Back in June, when the weather was all nice and sunny… haha, just kidding, of course it wasn’t. Anyway. Back in June, I spent a day out at the airport. As you do.
There are many British stereotypes lingering in the minds of Germans, ready to surface and be proved true whenever you do something that could be considered slightly odd. A penchant for weird hobbies is one of those stereotypes, and, no offense, but you Brits do like to confirm them on a regular basis. Rolling cheese down a hill and chasing after it in a potentially fatal race? Check. Playing a game that lasts over several days, incorporates lunch and tea, with inexplicable rules, where half of the team on the pitch don’t actually seem to participate? Check. Check. Check. Check. A drinking game that has actual rules and standard-sized equipment you can purchase from the shop? (Okay I know, beer pong is an American invention, but popular enough here in the UK). Check. And finally, spending hours in a crowded car park watching planes take off and landing, while you’re equipped with a radio, expensive binoculars and even more expensive cameras? Ch-omg-eck.
Back in the olden days, plane spotting made some kind of sense: those flying things were miracles of modern engineering, flights were hardly affordable, tons of metal defying gravity was something unusual and unbelievably exciting. And while the latter certainly is still the case, I cannot imagine how anyone could get a thrill out of watching planes driving around the runway and noting the different types of planes while taking photos.

The Airport Hotel is a pub popular with plane spotters, as it is conveniently located right next to the runway, with its spacious beer garden only separated from the huge machines by a wire fence. As we went there on a Sunday afternoon it was completely packed out with spotters and families alike.
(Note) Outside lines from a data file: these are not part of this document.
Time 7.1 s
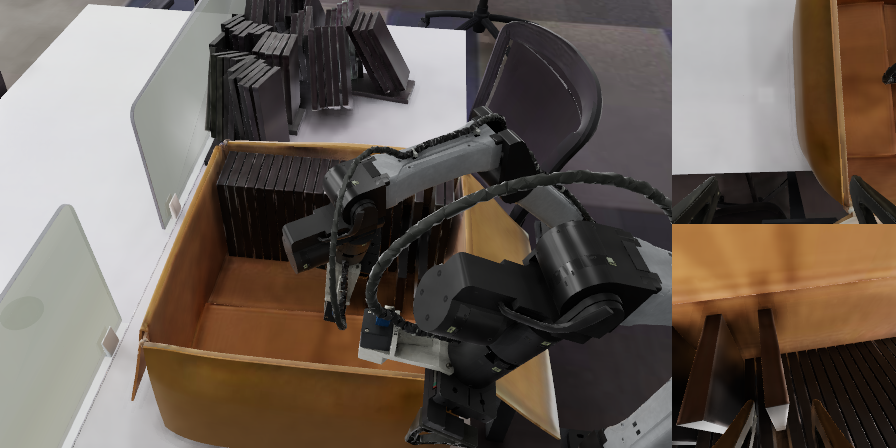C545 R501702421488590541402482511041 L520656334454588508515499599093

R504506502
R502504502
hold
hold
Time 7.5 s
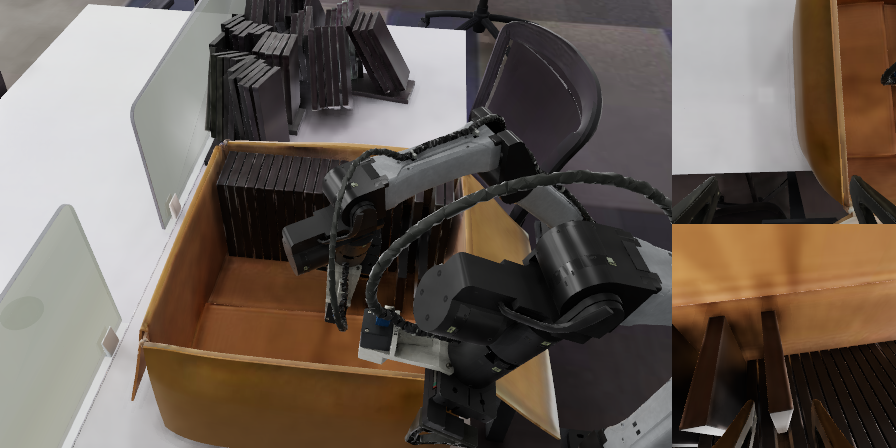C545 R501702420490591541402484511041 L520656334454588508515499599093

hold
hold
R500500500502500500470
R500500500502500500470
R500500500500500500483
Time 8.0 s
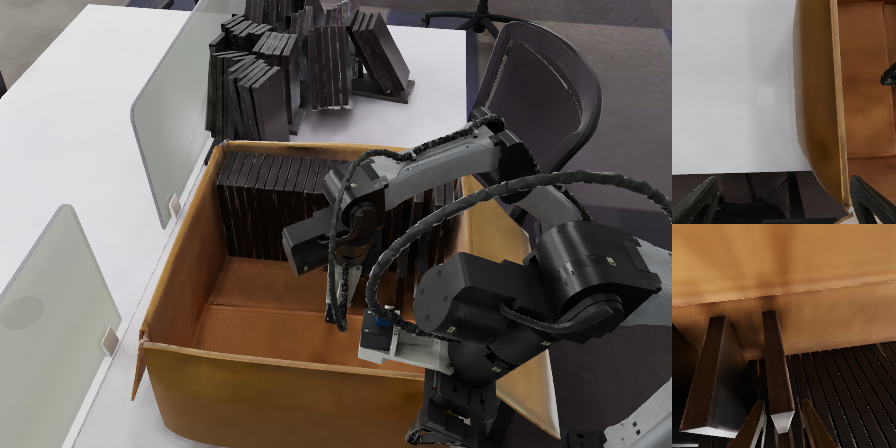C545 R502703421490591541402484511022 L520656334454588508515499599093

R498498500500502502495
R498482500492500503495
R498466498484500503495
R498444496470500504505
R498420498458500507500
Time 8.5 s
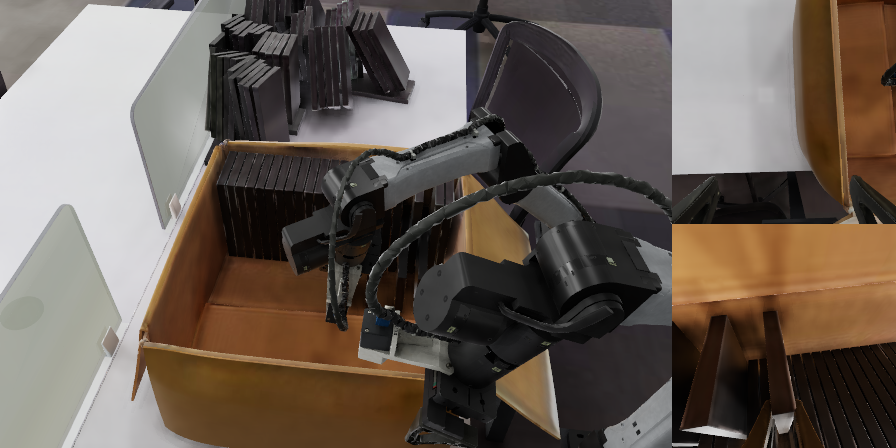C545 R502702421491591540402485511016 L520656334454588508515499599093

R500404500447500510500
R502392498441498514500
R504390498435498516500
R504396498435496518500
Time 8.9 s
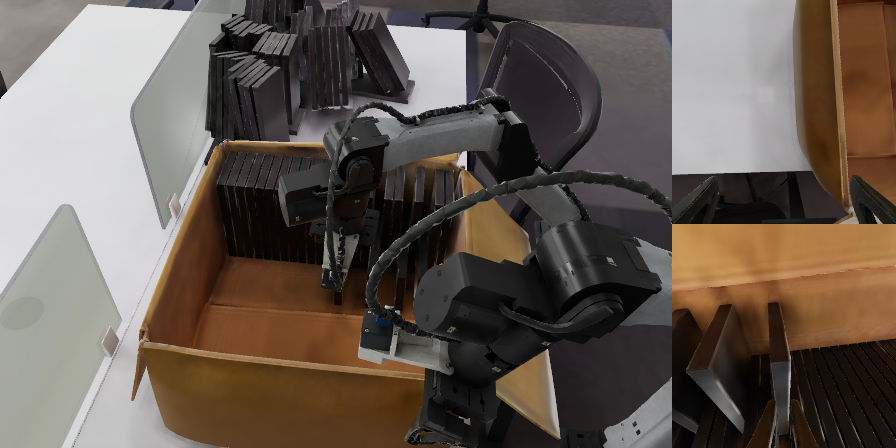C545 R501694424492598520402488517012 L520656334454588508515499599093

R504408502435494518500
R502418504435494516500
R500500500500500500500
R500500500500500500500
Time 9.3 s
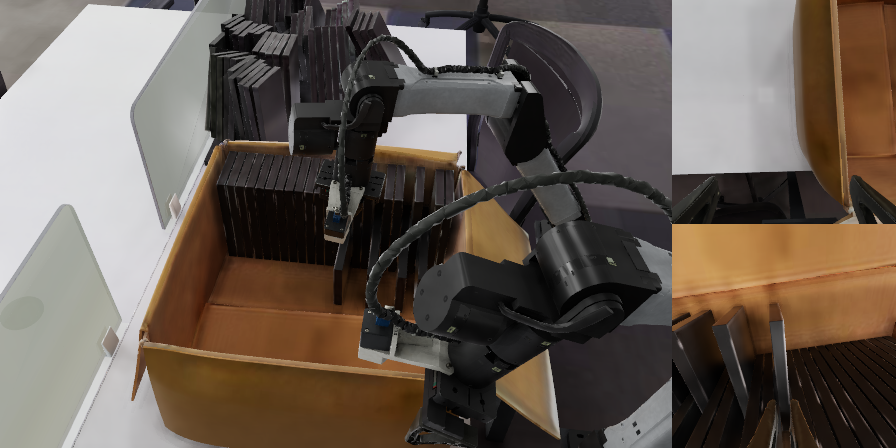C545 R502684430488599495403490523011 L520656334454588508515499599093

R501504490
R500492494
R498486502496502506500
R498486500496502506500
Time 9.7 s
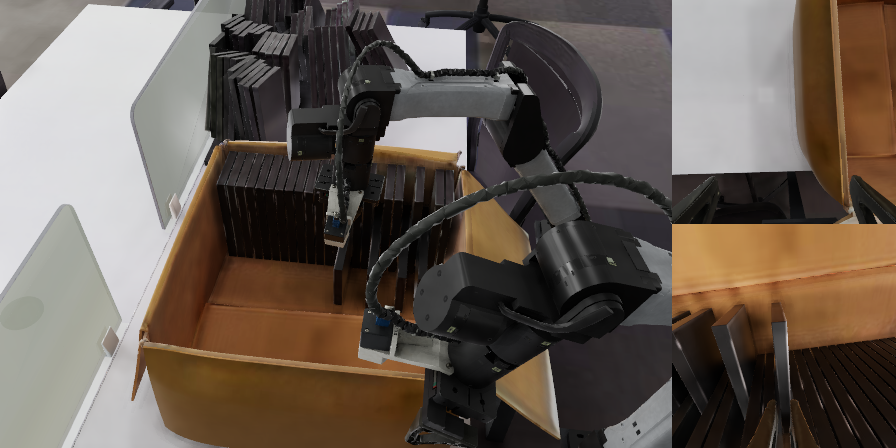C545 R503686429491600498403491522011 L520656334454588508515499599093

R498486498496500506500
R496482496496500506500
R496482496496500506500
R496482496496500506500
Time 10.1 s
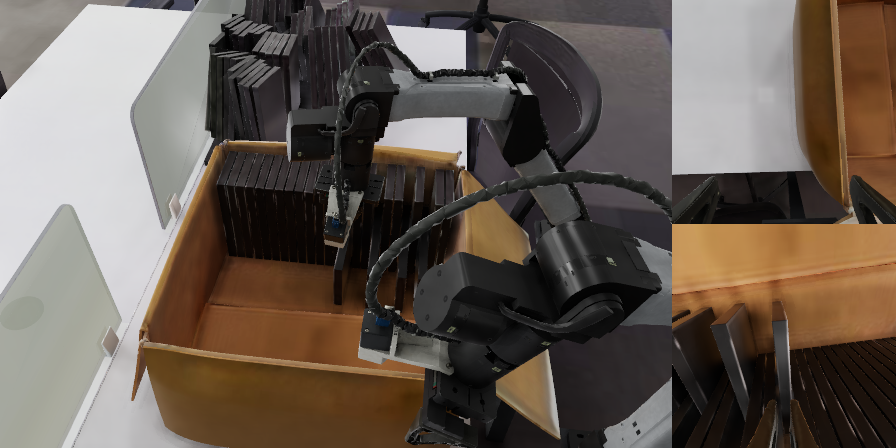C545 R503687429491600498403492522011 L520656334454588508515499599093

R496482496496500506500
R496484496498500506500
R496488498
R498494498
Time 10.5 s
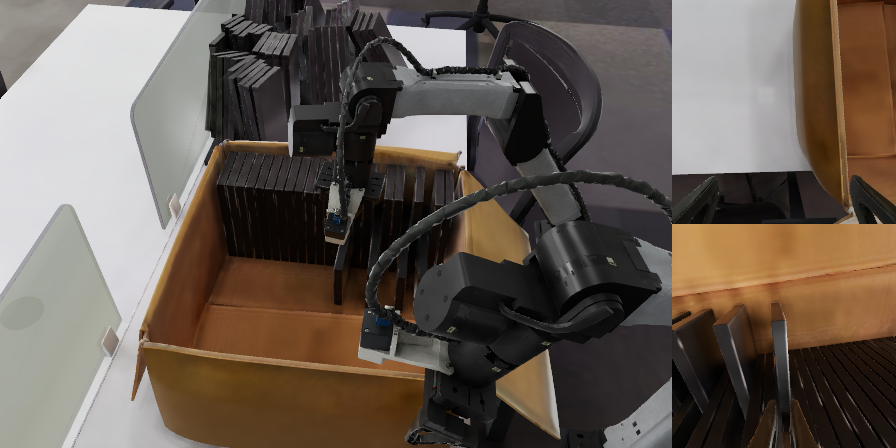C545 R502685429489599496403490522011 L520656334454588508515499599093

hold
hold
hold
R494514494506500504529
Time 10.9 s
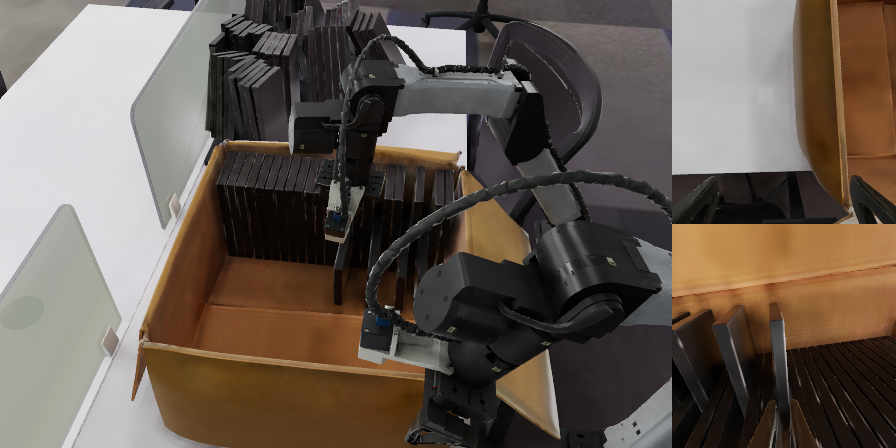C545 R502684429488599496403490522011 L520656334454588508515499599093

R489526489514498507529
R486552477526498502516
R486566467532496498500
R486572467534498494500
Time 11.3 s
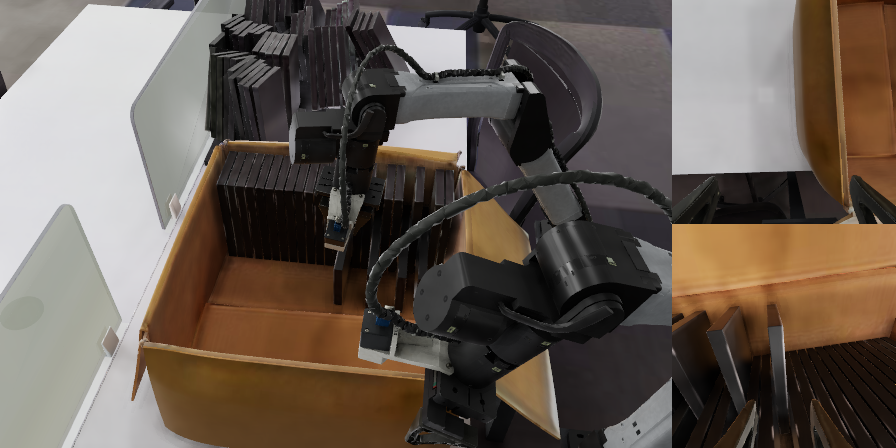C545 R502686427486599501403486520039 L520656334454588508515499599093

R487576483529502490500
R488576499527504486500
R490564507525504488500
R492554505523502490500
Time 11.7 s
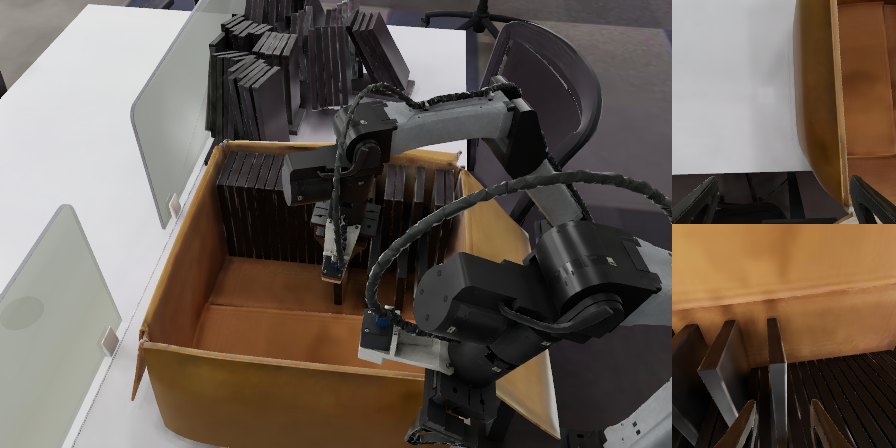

The beer garden had a rather bizarre fun fair meets playground meets military training feel to it, as children were playing on the bouncy castle and the swings, waving the toy machine guns their loving parents had bought them at the nearby stall, while plane spotters with giant binoculars and radios were gathering at the fence. Probably the only place in the world where parents are happy to let their children run around in close proximity to men with binoculars.
Unfortunately the food ordering process (order on the kitchen door, then wait for the cook to come out and shout your number) was a little confusing and the food leaving the kitchen didn’t look particularly appealing (ok, it looked awful), so we only had a quick drink while watching the plane spotters. Every takeoff was preluded by the approaching of the plane, then turning to have the turbines point right at the beer garden while causing storm-like hot wind – this, and the deafening noises, made me wonder why on earth anyone would want to spend more than a few minutes in that place, let alone a family day out. I have yet to understand the appeal of planes.